Desuppresion is basically a word I made up to describe the purposeful unraveling of anxiety and emotions that have been pinned up inside of me for years. The side affects is uncontrollable crying with a side of anger and disgust.
You may be wondering what the hell is wrong with me. It’s simple…I am allowing myself to feel. I am undergoing an emotional purge. In other words, I am going through emotional hell to obtain mental release.
I was never aware of how much stuff I actually suppressed. I mean, I suppressed the good and bad memories. Just pushed them all away until years later I am feeling numb. Smells, voices and noises no longer projected a memory for me. A lot of things stopped affecting me and when emotions did surface they were not quite appropriate. Or they would last longer than they needed to.
How did this happen?
I honestly don’t know the exact place and time but I remember promising myself to not feel pain again. This caused me to first block hurtful experiences and then good occurrences that were tied to a bad experiences. Then after awhile I just throw all the memories to the back of the brain. Years and years later I became a professional suppressor not realizing this was a major road block for me.
I didn’t realize I was a habitual suppressor until the day I was purging my closet. I ran across old letters and pictures that pricked some emotions. Some papers I came across I honestly forgot and felt ashamed because they were happy things. The more I found, the weirder I felt. This day was different from others because I was actually feeling something. In a matter of hours I cried, laughed and aggressively tore pages in half and discarded them.
On the Bright Side…
I started to remember Saturday morning pancakes with my mom, old high school memories and my deceased loved ones I would give anything to hug again.
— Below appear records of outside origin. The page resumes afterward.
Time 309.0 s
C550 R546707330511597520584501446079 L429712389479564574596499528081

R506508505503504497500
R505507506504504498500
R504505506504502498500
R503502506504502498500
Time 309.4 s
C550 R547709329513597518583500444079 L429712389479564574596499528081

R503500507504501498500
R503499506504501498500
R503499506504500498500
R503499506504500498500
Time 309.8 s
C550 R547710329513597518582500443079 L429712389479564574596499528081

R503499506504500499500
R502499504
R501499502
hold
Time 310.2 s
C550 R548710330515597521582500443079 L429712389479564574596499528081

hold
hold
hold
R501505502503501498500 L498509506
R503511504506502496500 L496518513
I came across ex-friends and love letters. I laughed at the jokes and remembered pivotal things I learned from them.
The more things I discovered the further I saw how far I came. Some guilt overshadowed me when I thought of some of the friendships I messed up or the times I blew off advice from elders. Joy warmed my heart when I read old letters from my late “Lil Auntie” (that’s what we called her). Or my late Uncle Bubba that sent encouraging words all the way from Bowling Green, Kentucky. Or the picture my grade school best friend ,who I am blessed to still know, drew.
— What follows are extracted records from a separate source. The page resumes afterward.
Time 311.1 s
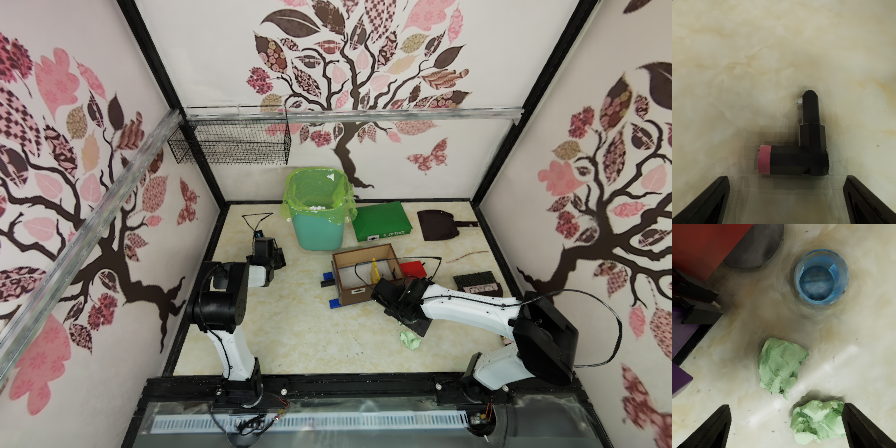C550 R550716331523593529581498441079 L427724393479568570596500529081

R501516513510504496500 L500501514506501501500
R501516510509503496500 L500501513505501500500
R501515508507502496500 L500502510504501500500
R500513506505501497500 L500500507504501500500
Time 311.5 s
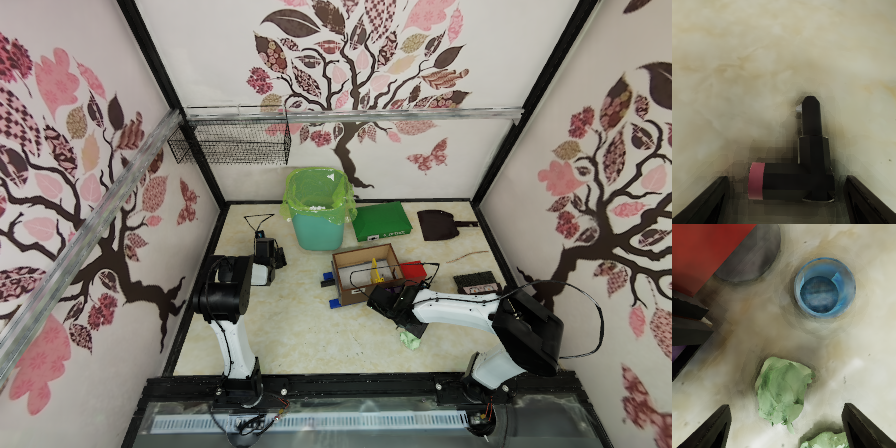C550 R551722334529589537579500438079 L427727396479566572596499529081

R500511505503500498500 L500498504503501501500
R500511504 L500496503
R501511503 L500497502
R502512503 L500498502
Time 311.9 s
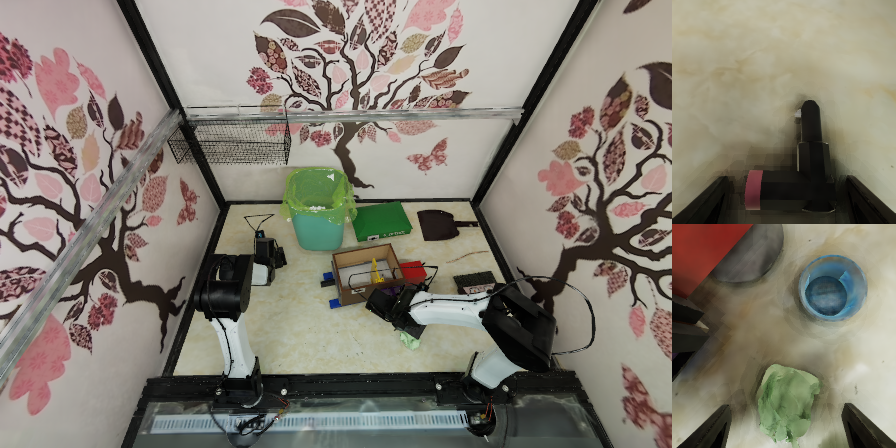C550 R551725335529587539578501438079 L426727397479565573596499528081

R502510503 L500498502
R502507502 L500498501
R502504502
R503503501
I was mentally wore out when I finished that closet but that night I never slept so well.
I woke up the next day wondering how long I’ve been denying myself to feel and after I could not pin point it I just started praying for God to resurrect what was dead inside of me. And boy and boy the emotions started overflowing. A lot of conversations came in the forefront and I grew angry as if the conversations just happened.
One of the worse feelings was reliving heartbreak all over again. There were some things that resurfaced that literally made my chest hurt. Some of these things caused me to cry uncontrollably and no matter how hard it hurt I allowed it happen. This was not a pretty but I was relieved when I was all cried out. I found that I could talk about it without no longer getting upset.
I will admit this was rough for me but I am no longer numb. I am no longer bitter. I smile more. I forgive faster. I let myself off the hook for past mistakes both controllable and uncontrollable. It’s re-building my confidence. I am trusting more often. I am feeling comfortable in my skin. It’s turned out to be a beautiful thing.
I am convinced that one of the symptoms of depression stem from holding in emotions. We are conditioned to keep telling ourselves that we are fine when in fact we aren’t.
Why is it such a bad thing to admit your day is crummy? One notable fact about emotions is they’re temporary, so why not just feel them until it passes. Why spend energy for years at a time permanently holding on to something that could be temporary and pass in a moment’s time?
If you are rejected for something why not feel that anger and sadness and then encourage yourself to try again. If someone hurts your feelings why not write about it and cry it out like Erica Barry in the movie “Something’s Gotta Give” until you no longer need the tissue box.
Have you ever underwent an emotional purge? How was your experience?